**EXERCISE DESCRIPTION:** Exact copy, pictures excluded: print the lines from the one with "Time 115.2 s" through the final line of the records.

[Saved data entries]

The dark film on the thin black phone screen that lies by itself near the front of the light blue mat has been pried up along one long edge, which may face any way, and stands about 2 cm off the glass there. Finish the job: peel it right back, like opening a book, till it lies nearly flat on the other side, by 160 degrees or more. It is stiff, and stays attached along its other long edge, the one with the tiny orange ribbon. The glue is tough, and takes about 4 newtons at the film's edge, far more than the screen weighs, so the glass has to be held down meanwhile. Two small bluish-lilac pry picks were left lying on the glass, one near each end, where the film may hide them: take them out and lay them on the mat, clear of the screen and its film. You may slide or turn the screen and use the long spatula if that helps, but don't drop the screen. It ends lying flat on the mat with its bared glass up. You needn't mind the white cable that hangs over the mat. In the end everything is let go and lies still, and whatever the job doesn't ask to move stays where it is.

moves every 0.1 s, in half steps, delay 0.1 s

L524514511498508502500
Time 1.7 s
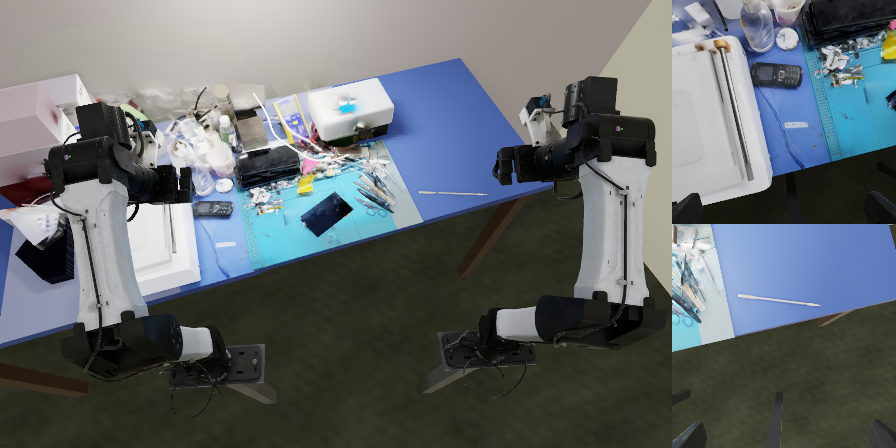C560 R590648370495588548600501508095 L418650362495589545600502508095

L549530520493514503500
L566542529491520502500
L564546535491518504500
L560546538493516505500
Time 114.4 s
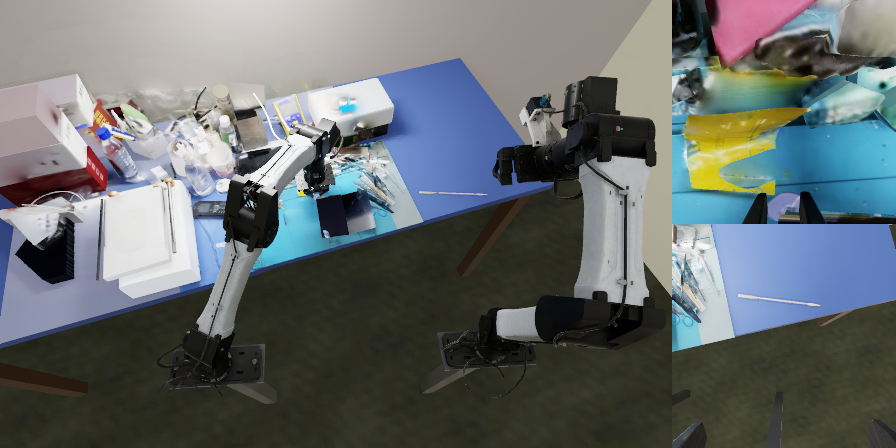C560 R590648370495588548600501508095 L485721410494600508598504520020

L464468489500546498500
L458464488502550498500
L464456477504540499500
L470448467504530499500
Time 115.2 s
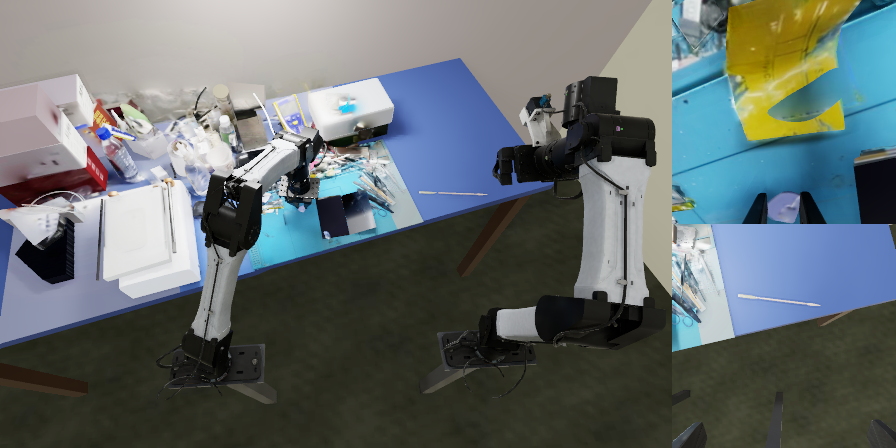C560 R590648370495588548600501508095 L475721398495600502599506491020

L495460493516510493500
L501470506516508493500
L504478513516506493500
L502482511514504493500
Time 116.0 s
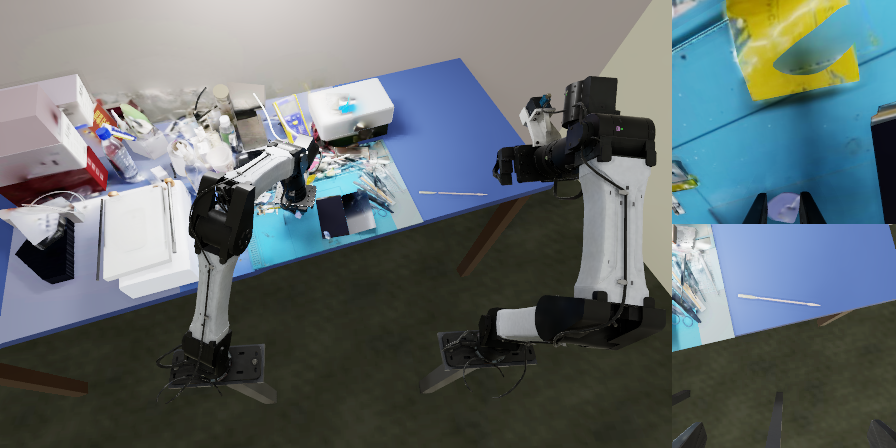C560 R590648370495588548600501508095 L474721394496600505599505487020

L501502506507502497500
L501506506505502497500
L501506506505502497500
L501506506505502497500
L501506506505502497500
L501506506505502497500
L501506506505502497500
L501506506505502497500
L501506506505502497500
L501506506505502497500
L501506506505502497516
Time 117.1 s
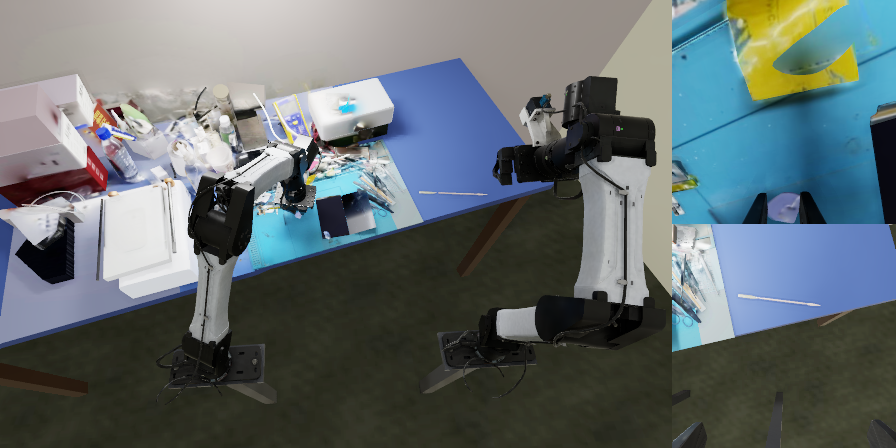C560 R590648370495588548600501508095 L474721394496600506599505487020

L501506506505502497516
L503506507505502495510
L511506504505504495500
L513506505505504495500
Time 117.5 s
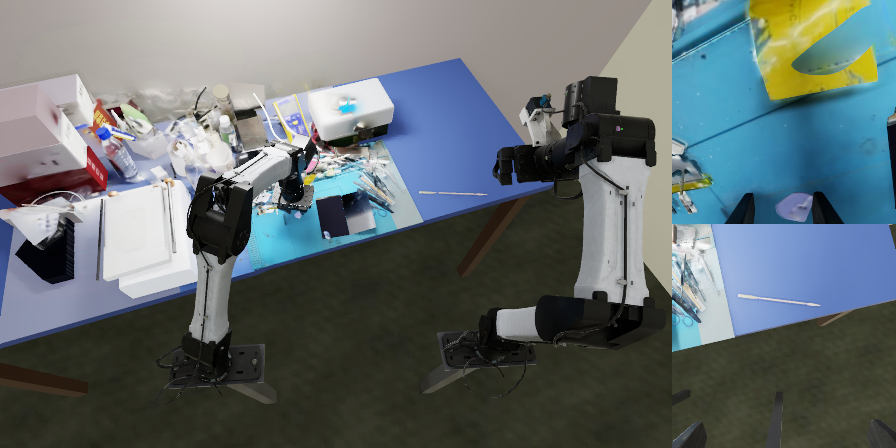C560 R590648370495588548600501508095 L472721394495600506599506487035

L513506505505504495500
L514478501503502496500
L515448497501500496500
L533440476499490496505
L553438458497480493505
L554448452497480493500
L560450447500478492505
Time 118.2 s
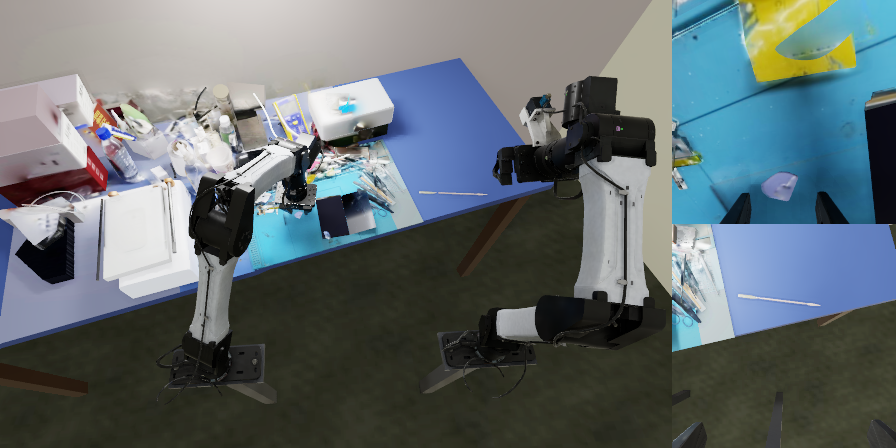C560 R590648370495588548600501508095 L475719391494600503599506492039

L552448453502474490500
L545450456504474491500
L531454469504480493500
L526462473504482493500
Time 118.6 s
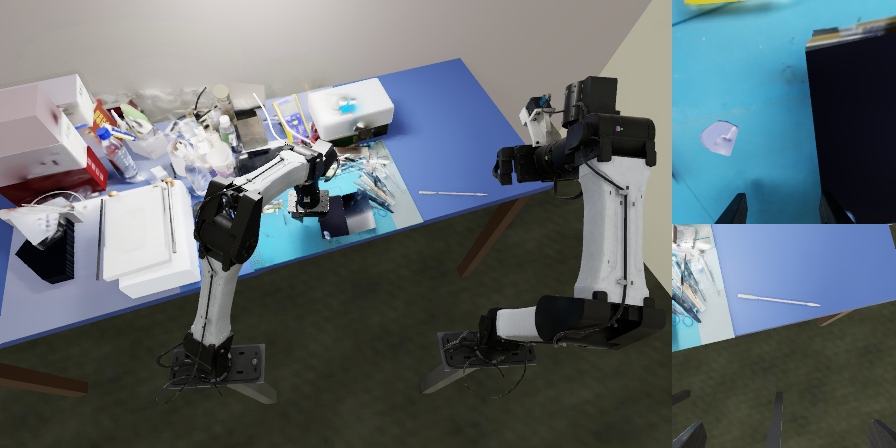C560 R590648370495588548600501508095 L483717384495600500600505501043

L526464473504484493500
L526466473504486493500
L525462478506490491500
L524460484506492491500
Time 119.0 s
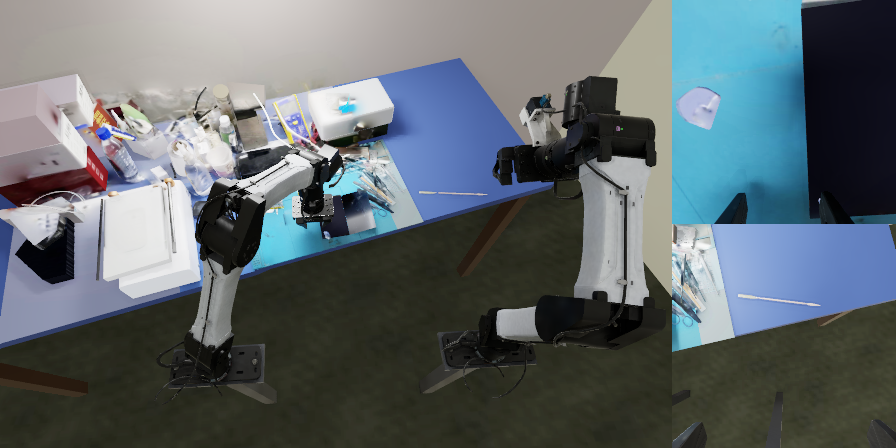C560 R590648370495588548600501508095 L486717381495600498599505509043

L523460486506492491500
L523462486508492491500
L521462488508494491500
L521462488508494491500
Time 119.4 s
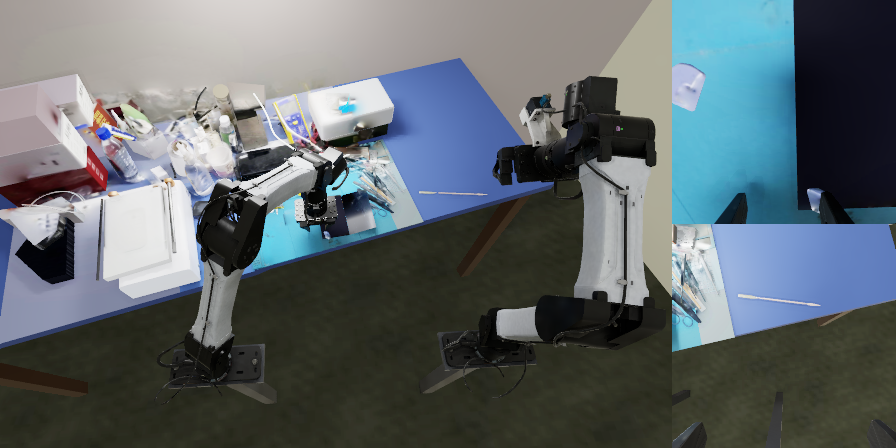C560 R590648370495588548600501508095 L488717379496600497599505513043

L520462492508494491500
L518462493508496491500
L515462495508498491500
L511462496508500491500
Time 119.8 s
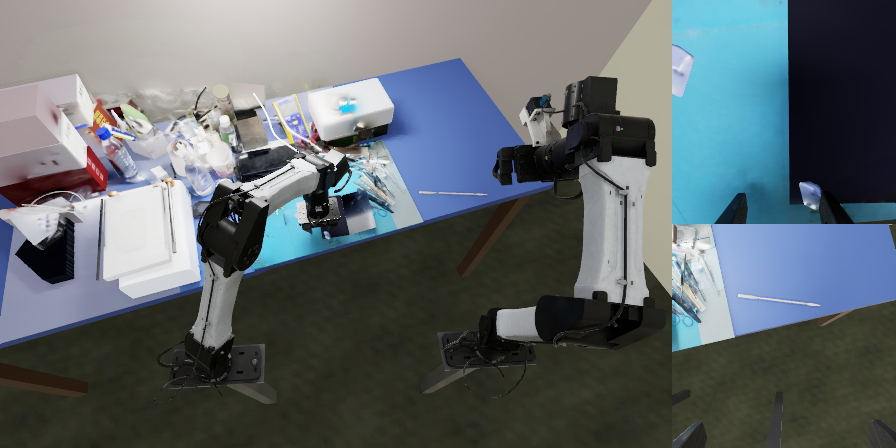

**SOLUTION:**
Time 115.2 s
C560 R590648370495588548600501508095 L475721398495600502599506491020

L495460493516510493500
L501470506516508493500
L504478513516506493500
L502482511514504493500
Time 116.0 s
C560 R590648370495588548600501508095 L474721394496600505599505487020

L501502506507502497500
L501506506505502497500
L501506506505502497500
L501506506505502497500
L501506506505502497500
L501506506505502497500
L501506506505502497500
L501506506505502497500
L501506506505502497500
L501506506505502497500
L501506506505502497516
Time 117.1 s
C560 R590648370495588548600501508095 L474721394496600506599505487020

L501506506505502497516
L503506507505502495510
L511506504505504495500
L513506505505504495500
Time 117.5 s
C560 R590648370495588548600501508095 L472721394495600506599506487035

L513506505505504495500
L514478501503502496500
L515448497501500496500
L533440476499490496505
L553438458497480493505
L554448452497480493500
L560450447500478492505
Time 118.2 s
C560 R590648370495588548600501508095 L475719391494600503599506492039

L552448453502474490500
L545450456504474491500
L531454469504480493500
L526462473504482493500
Time 118.6 s
C560 R590648370495588548600501508095 L483717384495600500600505501043

L526464473504484493500
L526466473504486493500
L525462478506490491500
L524460484506492491500
Time 119.0 s
C560 R590648370495588548600501508095 L486717381495600498599505509043

L523460486506492491500
L523462486508492491500
L521462488508494491500
L521462488508494491500
Time 119.4 s
C560 R590648370495588548600501508095 L488717379496600497599505513043

L520462492508494491500
L518462493508496491500
L515462495508498491500
L511462496508500491500
Time 119.8 s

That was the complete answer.